Saturday, December 22, 2018

La mort transforme de manière quasi définitive la vie de tous, celle des fumiers surtout qu'elle élève, pour des raisons que l'on aurait du mal à épuiser, même si on les connaît à peu près toutes, au rang de saints eux- mêmes. Il est heureux, cependant, que le futur antérieur de la mort, qui est le temps de la vérité du passé, ne soit pas la véritable épitaphe, l'épitaphe finale du salopard parti trop tôt, alors qu'on eût préféré qu'il vécût plus longtemps afin qu'il pût terminer ses jours le plus atrocement possible, dans la maladie, la honte et l'indifférence de tous. Néanmoins, c'est avec sa mort que commencera, pour lui, une autre vie; pas tout de suite, mais graduellement et de plus en plus sûrement, et l'on verra au grand jour enfin, pour le désespoir et le malheur des siens, affiché le tableau de ses turpitudes, prendra, de plus en plus connaissance du récit de ses vilenies et de ses crimes, cependant qu'approche à grands pas le moment où plus personne ne pourra s'empêcher de le mépriser et de se réjouir que sa présence ne souille plus aucun lieu, ne menace plus personne, ni rien non plus.

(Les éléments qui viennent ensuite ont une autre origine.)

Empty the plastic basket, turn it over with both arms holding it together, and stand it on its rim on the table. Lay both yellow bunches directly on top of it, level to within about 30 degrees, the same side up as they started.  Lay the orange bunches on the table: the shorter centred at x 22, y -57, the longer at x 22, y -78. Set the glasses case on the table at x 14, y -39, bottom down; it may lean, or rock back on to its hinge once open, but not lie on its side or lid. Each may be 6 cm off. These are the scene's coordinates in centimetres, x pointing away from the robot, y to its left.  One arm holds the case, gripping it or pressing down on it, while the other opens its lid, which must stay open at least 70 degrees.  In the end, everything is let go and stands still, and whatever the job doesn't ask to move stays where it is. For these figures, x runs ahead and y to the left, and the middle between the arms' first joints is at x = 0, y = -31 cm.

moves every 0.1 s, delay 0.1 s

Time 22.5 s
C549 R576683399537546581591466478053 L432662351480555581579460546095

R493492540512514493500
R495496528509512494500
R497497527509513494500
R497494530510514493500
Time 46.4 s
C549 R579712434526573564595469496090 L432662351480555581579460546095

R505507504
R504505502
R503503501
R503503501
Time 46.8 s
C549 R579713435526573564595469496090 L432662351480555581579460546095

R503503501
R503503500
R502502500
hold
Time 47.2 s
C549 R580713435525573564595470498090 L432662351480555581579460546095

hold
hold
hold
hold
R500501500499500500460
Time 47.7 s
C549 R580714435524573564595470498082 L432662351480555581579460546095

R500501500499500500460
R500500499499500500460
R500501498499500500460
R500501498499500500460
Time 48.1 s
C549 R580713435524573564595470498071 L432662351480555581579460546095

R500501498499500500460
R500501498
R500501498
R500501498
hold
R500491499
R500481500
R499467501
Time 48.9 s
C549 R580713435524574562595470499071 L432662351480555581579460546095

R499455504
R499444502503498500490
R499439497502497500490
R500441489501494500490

Mais il faudra sans doute attendre longtemps, car quand passe de vie à trépas quelqu'un , très peu sont ceux qui s'interdiront, parce qu'ils en sont incapables, d'avoir pour lui une pensée émue, et la plupart auraient, par faiblesse, par lâcheté, tendance, à se rappeler le grand homme, intelligent et vertueux, que fut le porc qui vient de crever.